Voronin's attention was attracted by new unstudied problems of mycology. In the 1880s he concentrated on an investigation of fungi of the genus Sclerotinia, which remained his favourite object of study until the end of his life. Voronin studied developmental cycles, described new species of this genus on bilberries, cowberries, great bilberries, cranberries, and investigated Sclerotinia on bird tree and mountain ash.

In 1898 Voronin established the relationship between anamorphs of the genus Monilia on cherry and seed fruit trees, and teleomorphs of the genus Sclerotinia.

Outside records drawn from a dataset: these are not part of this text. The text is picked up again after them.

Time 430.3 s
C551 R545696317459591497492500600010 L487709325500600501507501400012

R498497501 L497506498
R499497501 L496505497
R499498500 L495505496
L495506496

He dedicated his main work on Sclerotinia, "On Sclerotinia, affected plants of genus Vaccinium," (1888) to his teacher and friend A. de Bary, who died in January 1888.

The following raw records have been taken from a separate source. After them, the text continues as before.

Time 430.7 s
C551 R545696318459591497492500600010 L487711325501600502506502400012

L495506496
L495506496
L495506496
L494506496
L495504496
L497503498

In 1889 the head of the Emigrant Department of South-Ussuriysk Territory of Russia, F.F. Busse, made a request to M.S. Voronin to discover the cause of a widespread and dangerous disease in the territory called "tempulent corn" or scab. Voronin received numerous specimens of affected cereal plants and he began his investigation. He found numerous species of fungi on affected ears, ranked them by extent of potential harm for human and animals and then singled out two the most probable initiators of the disease (it turned out subsequently that they were two stages of the same fungus). Comparing the intensity of manifestation of disease with meteorological data in the territory, Voronin came to the conclusion that the agent of scab developed intensively in rainy and warm weather when harvested cereals were stacked directly on the ground.

==Honours==
Voronin was well-known in scientific groups of Europe and America where scientific societies included him among their honorary members. In 1889 he was elected a full member of the Russian Geographical Society, honorary member of the Society of Amateurs in Anthropology and Ethnography in Moscow, in 1894 - honorary member of the Moscow Naturalists Society and the Petersburg Naturalists Society, in 1895 - honorary member of the Russian Society of Horticulture and a foreign member of the Linnaean Society in London. And finally, in 1898, Voronin became an Academician of the Russian Academy of Sciences. In 1899 he was inducted as an honorary member into the Scientific Committee of the Ministry of Agriculture and State Properties, and in the same year he was invited to head the Department of Cryptogam Plants of the Botanical Museum Russian Academy of Sciences, in 1902 he was elected an honorary member of Kharkov and Yuryev Universities.

M.S. Voronin died of pneumonia on 20 February (5 March old calendar) 1903.